I don’t think I could make any change to my project, though I could expand upon it in many ways. First I would expand upon the number I data I collect, instead of 50 maybe 100, or 200. Then I could see if the data would reap the same kind of results. I could change the exact length shown and see if that affect the estimation, instead of 110mm, maybe a shorter length like 50mm. Changing the length they have to estimate could also change the results, as in their estimation may be better if it’s a length they could remember well like 15 centimetres. These changes I believe would seriously affect the results I receive and have to analyse. Since I collected the sex of the people in question, I could see if sex affects the line estimation, when analysing the results, I already noted that, either women estimated quite near the lines length or exactly the length and men didn’t estimate the exact length but many estimated very, very close to it.

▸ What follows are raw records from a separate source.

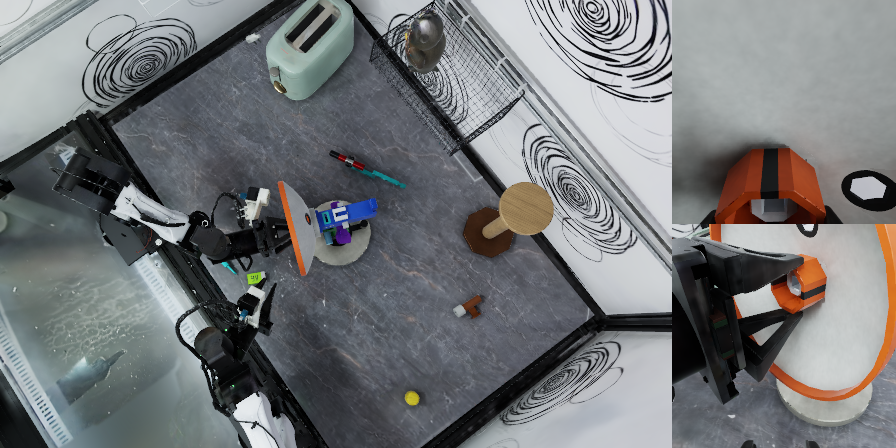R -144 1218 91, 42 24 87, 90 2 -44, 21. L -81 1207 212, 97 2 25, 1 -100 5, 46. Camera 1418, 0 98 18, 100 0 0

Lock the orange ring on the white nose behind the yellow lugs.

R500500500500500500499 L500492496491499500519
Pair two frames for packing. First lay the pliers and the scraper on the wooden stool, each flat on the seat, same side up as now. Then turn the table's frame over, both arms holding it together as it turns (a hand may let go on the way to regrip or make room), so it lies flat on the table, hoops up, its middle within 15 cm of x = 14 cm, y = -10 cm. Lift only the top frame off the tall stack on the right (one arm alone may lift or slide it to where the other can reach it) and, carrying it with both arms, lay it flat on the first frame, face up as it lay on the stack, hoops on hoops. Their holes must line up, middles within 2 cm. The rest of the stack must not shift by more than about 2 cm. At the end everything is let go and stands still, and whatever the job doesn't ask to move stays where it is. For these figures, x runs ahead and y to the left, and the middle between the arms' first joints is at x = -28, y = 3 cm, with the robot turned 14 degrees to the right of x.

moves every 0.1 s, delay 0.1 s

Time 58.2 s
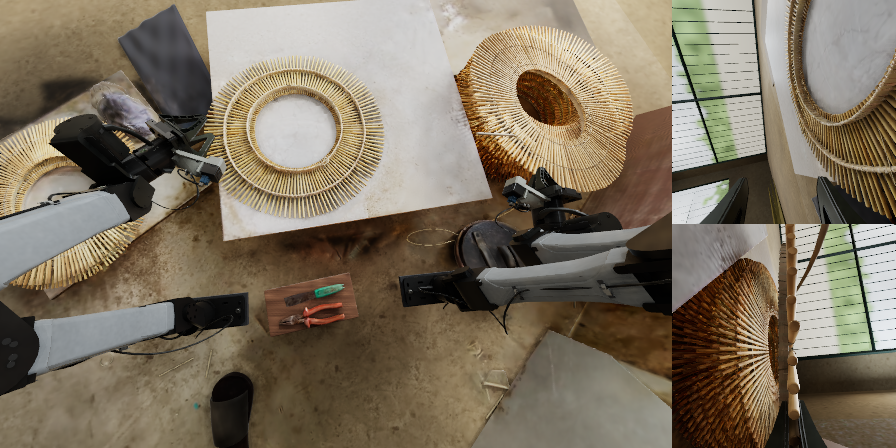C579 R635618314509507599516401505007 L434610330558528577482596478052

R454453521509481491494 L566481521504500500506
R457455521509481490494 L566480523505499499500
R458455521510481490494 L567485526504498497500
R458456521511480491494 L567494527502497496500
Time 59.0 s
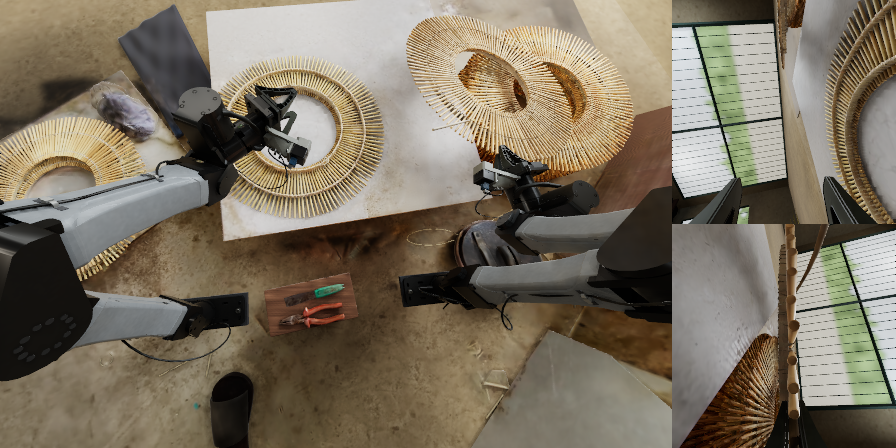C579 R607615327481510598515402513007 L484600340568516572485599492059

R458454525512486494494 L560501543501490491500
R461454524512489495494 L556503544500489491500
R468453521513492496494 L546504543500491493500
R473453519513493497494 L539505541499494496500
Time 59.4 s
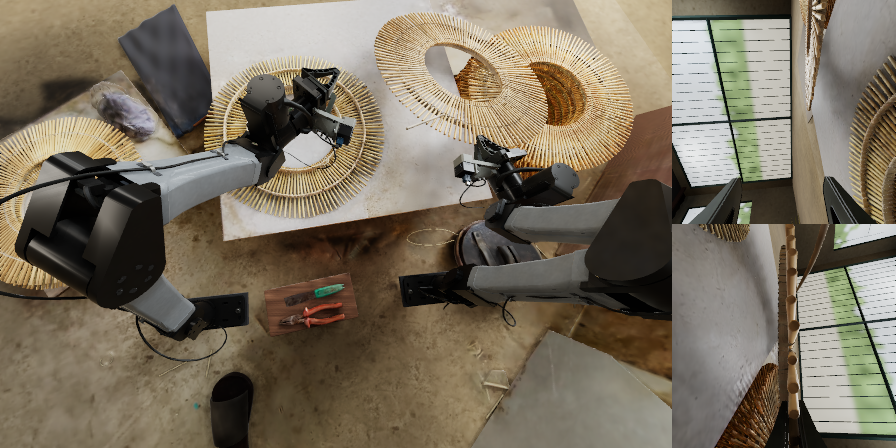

I could see if age was an issue, from young students to old men and women who have retired. I could also see if age and sex affects them, with two extra factors. One good factor to study would be occupation, whilst graphics teachers would be very good at estimating line (or so I think), an English teacher may not be so good. Last of all , the direction the line is facing is also a very important factor. As I said earlier, if the line is positioned horizontally then the estimation may be extremely different even though it is the same length but from a different perspective. Diagonal lines could also be introduced.
All in all, I believe that I have done quite a good project , my analysis and production of the graphs was good and I believe that I covered more statistical areas which would benefit me in my studies.